スラムダンクは僕が中学生の頃連載されていたマンガで、当時バスケ部だった僕が夢中になって読んだマンガだ。ジャンプを立ち読みし、小遣いから単行本を購入した。僕だけじゃない。バスケ部の連中は皆読んでいた。当時バスケをしていた人間で流川に憧れなかった人間はいまい。僕の部屋の天井にも流川の切り抜きのポスターが貼ってあった。いつか流川のようなプレイができたら、と部活が終わってからも真っ暗な公園で必死に個人練習に励んだ。今思い返してみて、あの頃の僕が人生の中で一番よくがんばっていたと思う。今なんかよりはるかに。
肝心の僕らのバスケ部は、うまくまとまれずに崩壊してしまったけど、それでも個人個人が非常に高いモチベーションを保っていたのはスラムダンクのおかげだったと思う。

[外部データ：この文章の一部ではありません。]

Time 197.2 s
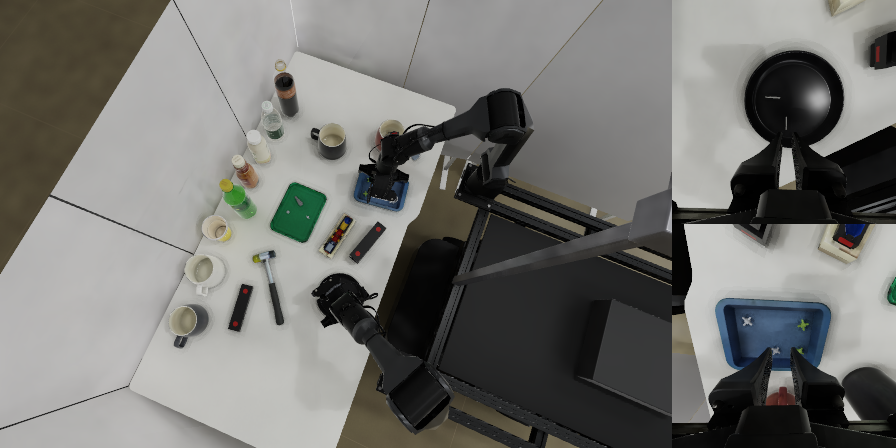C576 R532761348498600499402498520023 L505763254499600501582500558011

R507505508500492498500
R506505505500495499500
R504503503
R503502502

高校に入ってたくさんのマンガを読むようになると、まあなんと言うのだろう、ミーハーでメジャーなマンガをけなしたくなるような気分が僕の中に芽生えてしまった。僕にはそういう良くないところがある。小6の頃からブランキージェットシティに夢中だった僕は、音楽方面でも、テレビに出てくるような人間の音楽を聞く奴はアホだと思っていた。なんて嫌な奴だ。お前もちっちゃい頃必死に『SAY YES』歌ってたじゃねーか。
とにかくそういうわけで、スラムダンクとはすっかり距離を置くようになって、マンガに関しても音楽に関しても僕は狭い方へ狭い方へと突き進んでいった。誰も知らない僕だけの宝物が欲しかったのかもしれない。
本当はスラムダンクが大好きだったはずなのにな。

そうこうしてるうち、僕の家が放火にあい、僕の持っていたマンガは全部灰になった。JOJO松本大洋スラムダンクも、全部灰になった。
その頃の気持ちを思い出すことはできない。一体僕はどういう気持ちで毎日を過ごしていたんだろうか。何もかも燃えてしまってショックだったんだろうか。思い出せない。

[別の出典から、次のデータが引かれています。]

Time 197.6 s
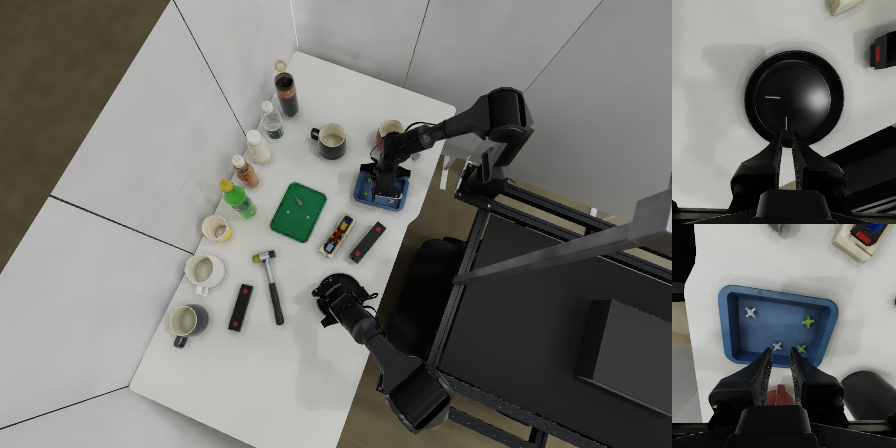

それから大学に入り、再びマンガを集め始めた。以前持っていたマンガはいまだに全部集まりきってはいない。絶版になってしまってもう手に入らないものもある。だからといって別にあの時火事がなければ、とかなんとかそんなことは思ったことがない。燃えてしまったものはしょうがない。

スラムダンクに関しては何故だか集め直す気が起きなかった。大学に入って個人的にバスケも再開したのにな。どうしてだろう。
ただ、山王戦だけは中古で買い揃えた。その時買った26巻~30巻は現在でも持っている。逆にそこしか持っていない。最終巻となる31巻は買わなかった。もともとは持っていたが、燃えてしまってから現在に至るまで31巻は買っていない。多分、悲しくて寂しい気持ちになるのが嫌だったんだと思う。


本屋で新装再編版のポスターを見たとき、すぐに買おうと思った。全然迷わなかった。無くしてしまった宝物を取り戻す機会がやってきたんだと、素直にそう感じたからだ。ひねくれた時期はどうやら終わりを告げたらしい。

本を買って嬉しい気持ちになるのも久しぶりのことだ。井上雄彦先生が新たに描かれた表紙絵を見ているだけで幸せな気持ちになる。それだけで買う価値があると思った。

近頃なんだかノスタルジックだ。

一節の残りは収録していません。